We‘re going to wrap low-level platform-specific instrinsics with zero-cost abstractions with interfaces matching Skia’s higher-level-but-still-quite-low-level use cases. Skia code will write to this interface once, which then compiles to efficient SSE, NEON, or portable code (MIPS is quite TBD, for now group it conceptually under portable code) via platform-specific backends. The key here is to find the right sweet spot of abstraction that allows us to express the graphical concepts we want in Skia while allowing each of those platform-specific backends flexibility to implement those concepts as efficiently as possible.

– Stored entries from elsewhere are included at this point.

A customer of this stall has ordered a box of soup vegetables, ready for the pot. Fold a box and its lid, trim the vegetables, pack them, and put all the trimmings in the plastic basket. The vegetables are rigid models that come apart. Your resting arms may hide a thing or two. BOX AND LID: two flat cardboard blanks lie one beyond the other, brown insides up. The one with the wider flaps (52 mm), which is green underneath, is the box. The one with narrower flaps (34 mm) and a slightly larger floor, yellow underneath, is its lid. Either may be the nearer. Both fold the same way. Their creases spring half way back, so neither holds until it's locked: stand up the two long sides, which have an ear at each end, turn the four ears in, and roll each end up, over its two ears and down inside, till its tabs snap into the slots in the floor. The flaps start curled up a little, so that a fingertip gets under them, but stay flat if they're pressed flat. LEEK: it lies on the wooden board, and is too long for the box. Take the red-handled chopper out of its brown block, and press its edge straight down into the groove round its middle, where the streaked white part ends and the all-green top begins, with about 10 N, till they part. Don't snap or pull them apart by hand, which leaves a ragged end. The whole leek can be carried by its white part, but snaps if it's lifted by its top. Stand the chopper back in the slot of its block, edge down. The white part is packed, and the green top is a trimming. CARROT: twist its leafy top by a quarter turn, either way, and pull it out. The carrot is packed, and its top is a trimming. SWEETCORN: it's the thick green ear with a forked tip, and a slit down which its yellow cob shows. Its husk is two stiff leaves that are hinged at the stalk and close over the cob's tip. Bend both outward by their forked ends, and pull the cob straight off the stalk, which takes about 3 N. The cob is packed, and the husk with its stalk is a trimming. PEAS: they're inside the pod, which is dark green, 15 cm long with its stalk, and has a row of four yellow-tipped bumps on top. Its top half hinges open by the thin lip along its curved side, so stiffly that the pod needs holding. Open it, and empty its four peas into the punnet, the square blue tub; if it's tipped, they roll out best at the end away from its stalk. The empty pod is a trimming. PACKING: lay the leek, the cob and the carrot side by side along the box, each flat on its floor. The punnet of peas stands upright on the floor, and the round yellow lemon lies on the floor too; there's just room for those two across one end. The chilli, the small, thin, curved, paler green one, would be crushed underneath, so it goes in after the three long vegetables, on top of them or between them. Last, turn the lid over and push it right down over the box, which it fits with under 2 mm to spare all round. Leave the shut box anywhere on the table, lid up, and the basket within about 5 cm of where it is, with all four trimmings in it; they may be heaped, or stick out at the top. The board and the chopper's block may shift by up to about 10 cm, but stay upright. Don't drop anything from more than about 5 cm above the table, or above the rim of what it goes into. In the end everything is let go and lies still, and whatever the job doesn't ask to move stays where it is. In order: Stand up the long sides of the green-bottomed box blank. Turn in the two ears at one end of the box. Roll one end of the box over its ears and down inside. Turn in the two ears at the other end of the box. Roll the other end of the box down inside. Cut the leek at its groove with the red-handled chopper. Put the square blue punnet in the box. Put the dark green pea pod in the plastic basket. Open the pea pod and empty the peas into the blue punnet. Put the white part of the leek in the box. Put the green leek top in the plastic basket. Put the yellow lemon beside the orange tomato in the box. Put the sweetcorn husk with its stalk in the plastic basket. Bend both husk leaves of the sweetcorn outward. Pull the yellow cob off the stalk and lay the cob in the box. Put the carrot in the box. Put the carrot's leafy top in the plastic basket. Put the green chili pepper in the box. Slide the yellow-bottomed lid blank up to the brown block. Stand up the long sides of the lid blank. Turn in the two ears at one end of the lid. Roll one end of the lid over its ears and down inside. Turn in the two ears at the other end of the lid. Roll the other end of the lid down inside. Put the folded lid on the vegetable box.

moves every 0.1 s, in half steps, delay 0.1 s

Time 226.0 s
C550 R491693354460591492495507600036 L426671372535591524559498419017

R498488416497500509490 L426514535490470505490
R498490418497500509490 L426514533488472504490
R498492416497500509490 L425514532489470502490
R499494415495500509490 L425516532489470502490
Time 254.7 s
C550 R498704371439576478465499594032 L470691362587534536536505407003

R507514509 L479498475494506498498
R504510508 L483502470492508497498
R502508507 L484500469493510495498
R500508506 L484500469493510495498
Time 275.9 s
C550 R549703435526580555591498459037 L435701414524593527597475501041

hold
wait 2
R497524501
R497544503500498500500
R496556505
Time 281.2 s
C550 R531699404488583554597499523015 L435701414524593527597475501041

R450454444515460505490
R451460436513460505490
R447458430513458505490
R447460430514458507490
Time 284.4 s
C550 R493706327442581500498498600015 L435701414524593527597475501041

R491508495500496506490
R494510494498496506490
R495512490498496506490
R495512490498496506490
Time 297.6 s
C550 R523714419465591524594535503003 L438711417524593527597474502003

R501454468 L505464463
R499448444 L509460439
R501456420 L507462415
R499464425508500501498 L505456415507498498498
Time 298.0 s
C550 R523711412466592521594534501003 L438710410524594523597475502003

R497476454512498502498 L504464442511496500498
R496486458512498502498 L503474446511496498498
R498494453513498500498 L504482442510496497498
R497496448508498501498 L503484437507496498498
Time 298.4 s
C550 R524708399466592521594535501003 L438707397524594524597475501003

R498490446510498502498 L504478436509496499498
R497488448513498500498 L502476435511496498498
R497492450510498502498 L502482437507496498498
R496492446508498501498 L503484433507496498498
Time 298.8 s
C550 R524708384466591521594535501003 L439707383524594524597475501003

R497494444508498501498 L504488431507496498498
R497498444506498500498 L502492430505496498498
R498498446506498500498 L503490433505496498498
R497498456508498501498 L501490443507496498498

While Skia uses a mix of float, 32-bit, 16-bit, and 8-bit integer SIMD instructions, 32-bit integers fall quite behind the rest in usage. Since we tend to operate on 8888 ARGB values, 8-bit SIMD tends to be the most natural and fastest approach, but when multiplication gets involved (essentially all the time), 16-bit SIMD inevitably gets tangled in there. For some operations like division, square roots, or math with high range or precision requirements, we expand our 8-bit pixel components up to floats, and working with a single pixel as a 4-float vector becomes most natural. This plan focuses on how we'll deal with these majority cases: floats, and 8- and 16-bit integers.

`SkNf` for floats

Wrapping floats with an API that allows efficient implementation on SSE and NEON is by far the easiest task involved here. Both SSE and NEON naturally work with 128-bit vectors of 4 floats, and they have a near 1-to-1 correspondence between operations. Indeed, the correspondence is so close that it's tempting to solve this problem by picking one set of intrinsics, e.g. NEON, and just #defineing portable and SSE implementations of NEON:

#define float32x4_t __m128
#define vmulq_f32 _mm_mul_ps
#define vaddq_f32 _mm_add_ps
#define vld1q_f32 _mm_loadu_ps
#define vst1q_f32 _mm_storeu_ps
...

This temptation starts to break down when you notice:

there are operations that don't quite correspond, e.g. _mm_movemask_ps; and
math written with either SSE or NEON instrinsics is still very hard to read; and
sometimes we want to work with 4 floats, but sometimes 2, maybe even 8, etc.

So we use a wrapper class SkNf<N>, parameterized on N, how many floats the vector contains, constrained at compile time to be a power of 2. SkNf provides all the methods you‘d expect on vector of N floats: loading and storing from float arrays, all the usual arithmetic operators, min and max, low and high precision reciprocal and sqrt, all the usual comparison operators, and a .thenElse() method acting as a non-branching ternary ?: operator. To support Skia’s main graphic needs, SkNf can also load and store from a vector of N bytes, converting up to a float when loading and rounding down to [0,255] when storing.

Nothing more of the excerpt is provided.